Holocaust stories from another view

George and Mari Gomori have collected together a new volume of poetry on the Holocaust by Hungarian poets

The first thing I see when I step into George and Mari Gomori’s Hampstead home is a room full of books. Lined up along the walls, they seem to be holding the house together. George tells me it is his library. I assume it includes his prolific contribution to the field of poetry and Hungarian literature analysis - as we sit down to talk Mari tells me the most recent book is George’s 52nd

Book 52 is I lived on this Earth, a collection of poems on the subject of the Holocaust written by Hungarian poets translated into English. The pair, who have been married for 31 years, have edited and translated this volume together. The book includes work from 18 poets spanning three generations. Some write from experience, others from a connection with events of the past through lost relatives. “We both feel that when you talk about 6m killed, it is so vast it is almost meaningless- you can’t absorb that fact,” says Mari “The poems are from individuals, they are vignettes almost, that are personal, both from people who suffered in the Holocaust, and second or even third generation people talking about their parents or grandparents,” says Mari. Both George and Mari lost family during the Holocaust and both have experienced displacement themselves: George left Hungary after arranging a student march in 1956 which escalated into the Hungarian revolution. Mari left Hungary in 1951 aged five, after her family were deported by the communists for being ‘class aliens’.

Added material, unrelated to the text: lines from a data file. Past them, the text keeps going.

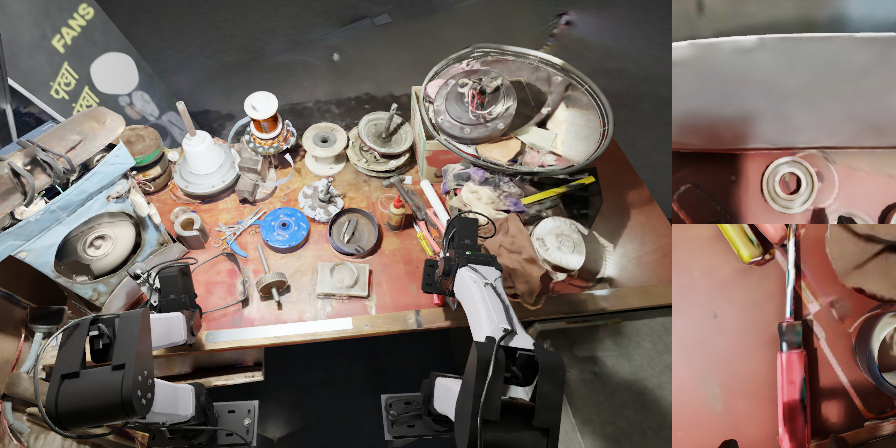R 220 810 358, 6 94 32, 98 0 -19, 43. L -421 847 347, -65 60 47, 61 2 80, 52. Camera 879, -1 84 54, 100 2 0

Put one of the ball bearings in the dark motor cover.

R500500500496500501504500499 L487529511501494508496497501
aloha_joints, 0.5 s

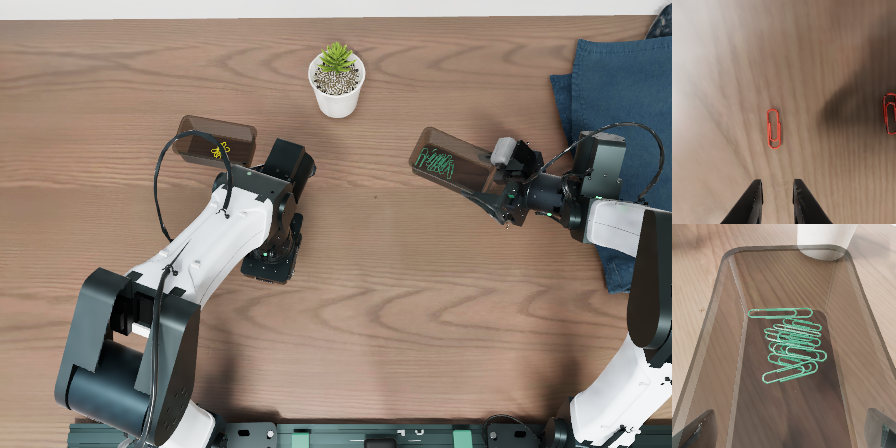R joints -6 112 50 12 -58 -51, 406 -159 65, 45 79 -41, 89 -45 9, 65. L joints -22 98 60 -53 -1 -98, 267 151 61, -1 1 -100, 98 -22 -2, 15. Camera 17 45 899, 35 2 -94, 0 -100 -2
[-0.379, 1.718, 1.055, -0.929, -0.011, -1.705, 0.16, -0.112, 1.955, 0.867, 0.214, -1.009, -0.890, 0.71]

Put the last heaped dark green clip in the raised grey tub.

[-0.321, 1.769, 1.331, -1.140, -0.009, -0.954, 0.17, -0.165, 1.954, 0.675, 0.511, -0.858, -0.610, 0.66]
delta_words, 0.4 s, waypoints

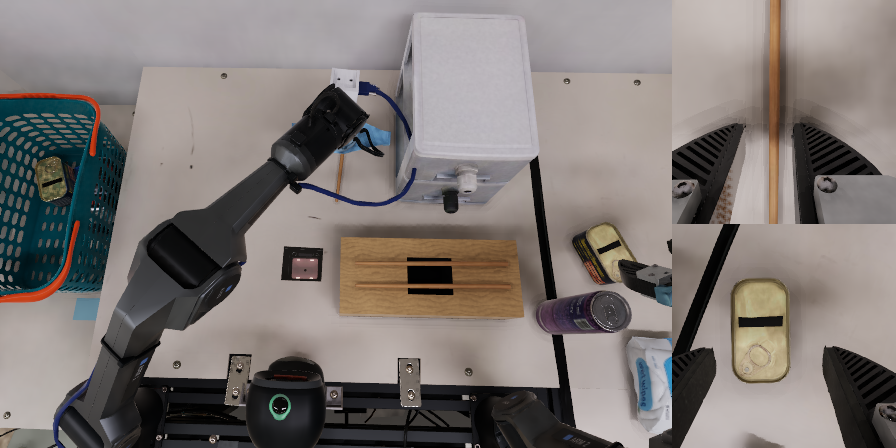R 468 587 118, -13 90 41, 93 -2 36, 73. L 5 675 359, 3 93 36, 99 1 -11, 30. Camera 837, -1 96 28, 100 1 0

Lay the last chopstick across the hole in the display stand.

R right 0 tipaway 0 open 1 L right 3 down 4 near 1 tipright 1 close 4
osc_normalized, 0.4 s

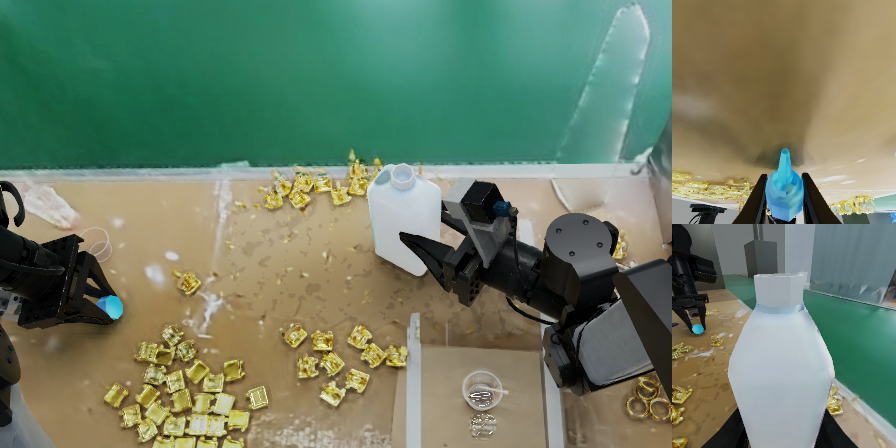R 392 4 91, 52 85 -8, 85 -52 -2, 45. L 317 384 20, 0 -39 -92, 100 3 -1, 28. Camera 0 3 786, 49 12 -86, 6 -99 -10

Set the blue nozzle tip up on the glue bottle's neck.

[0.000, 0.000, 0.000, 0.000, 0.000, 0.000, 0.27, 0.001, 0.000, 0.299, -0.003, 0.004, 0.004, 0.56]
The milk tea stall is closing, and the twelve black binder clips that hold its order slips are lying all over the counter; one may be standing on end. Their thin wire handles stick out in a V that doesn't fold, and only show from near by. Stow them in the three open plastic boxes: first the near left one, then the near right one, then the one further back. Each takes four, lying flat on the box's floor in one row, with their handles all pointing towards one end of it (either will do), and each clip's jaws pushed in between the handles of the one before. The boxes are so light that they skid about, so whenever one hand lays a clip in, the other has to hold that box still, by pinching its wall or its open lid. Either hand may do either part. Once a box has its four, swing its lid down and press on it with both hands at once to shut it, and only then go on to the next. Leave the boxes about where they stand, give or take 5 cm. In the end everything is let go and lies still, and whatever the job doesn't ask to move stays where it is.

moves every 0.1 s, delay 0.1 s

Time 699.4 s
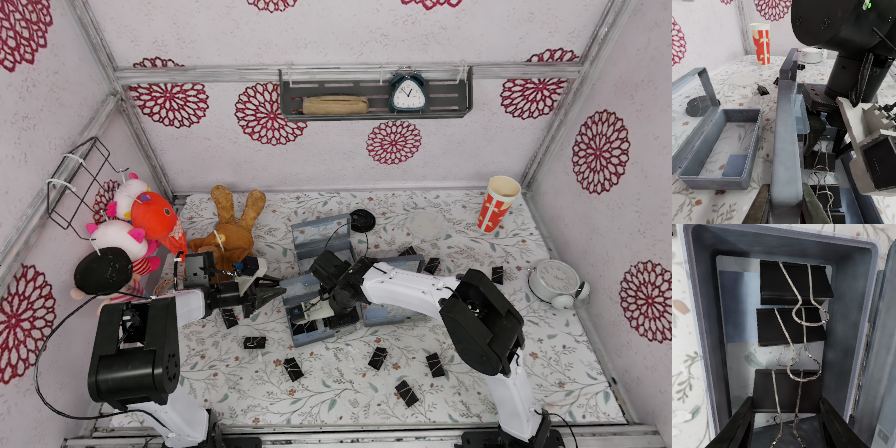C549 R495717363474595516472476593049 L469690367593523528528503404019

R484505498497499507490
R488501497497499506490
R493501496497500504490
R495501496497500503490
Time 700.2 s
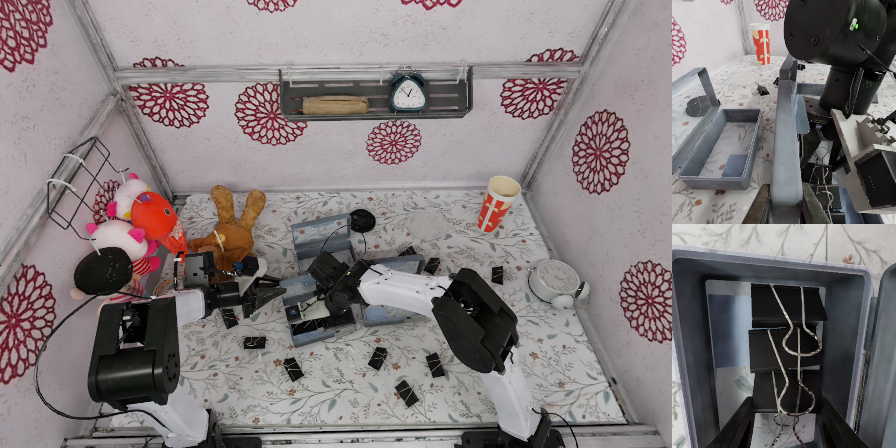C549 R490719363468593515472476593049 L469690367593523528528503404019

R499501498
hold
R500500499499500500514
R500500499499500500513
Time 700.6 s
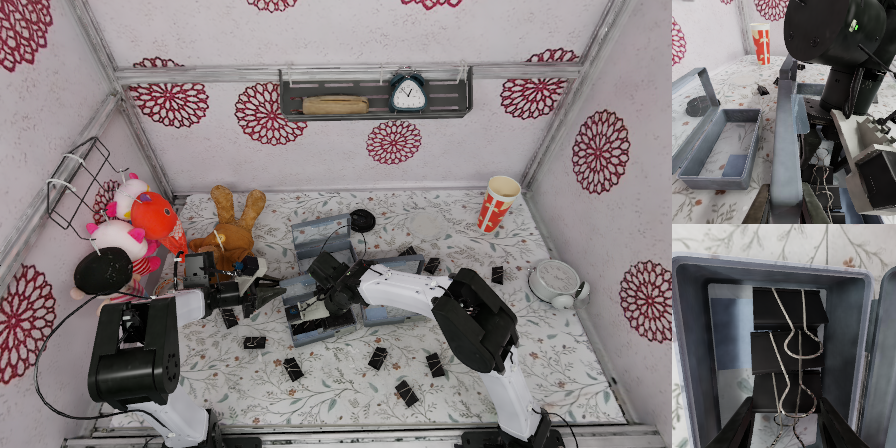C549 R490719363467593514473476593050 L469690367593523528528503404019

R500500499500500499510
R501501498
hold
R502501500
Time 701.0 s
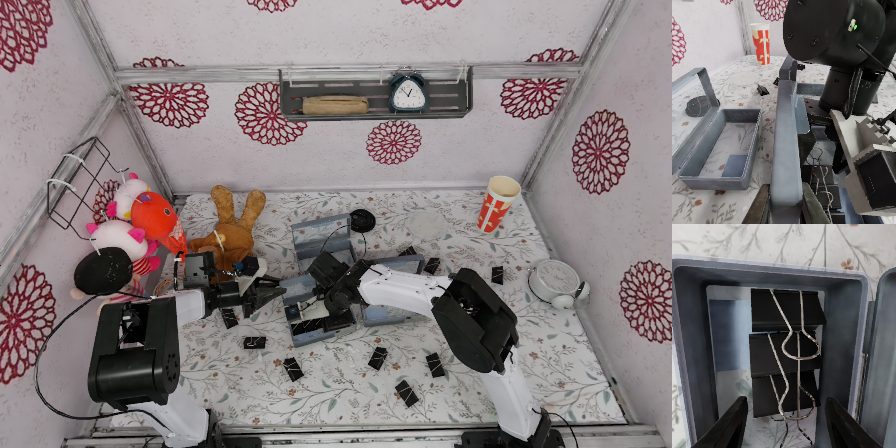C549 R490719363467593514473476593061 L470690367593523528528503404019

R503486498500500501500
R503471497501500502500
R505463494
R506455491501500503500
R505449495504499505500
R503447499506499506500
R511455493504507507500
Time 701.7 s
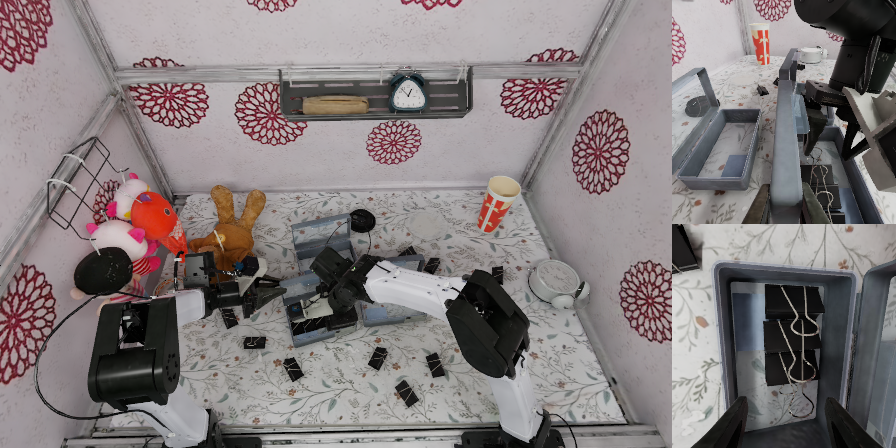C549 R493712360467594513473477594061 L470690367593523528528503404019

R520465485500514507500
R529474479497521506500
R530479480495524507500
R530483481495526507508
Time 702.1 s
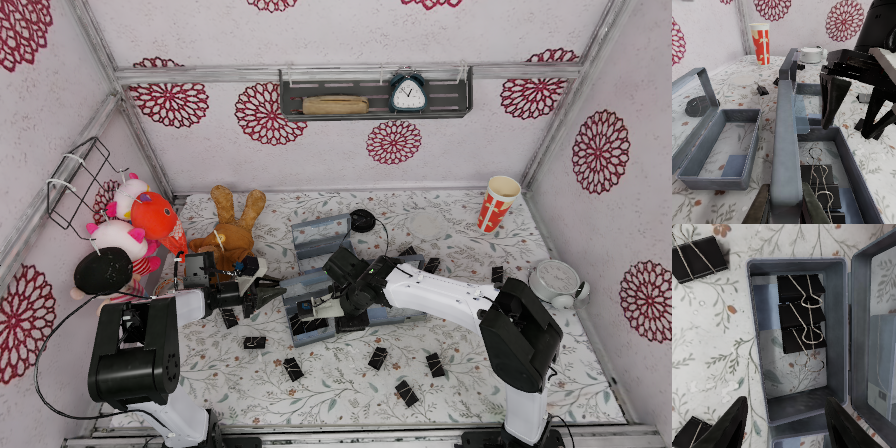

The Gomoris are hoping that presenting individual and personal experiences will help to bring the horror of the Holocaust back into perspective, in a climate of Holocaust denial and simmering racial tension in Hungary. “It happened in Europe in the 20th century and the country who started it and perpetrated it is the country that could produce a Beethoven, and a Goethe. That’s the juxtaposition: one of the highest western civilisations and cultures could create a policy to exterminate a race,” says Mari.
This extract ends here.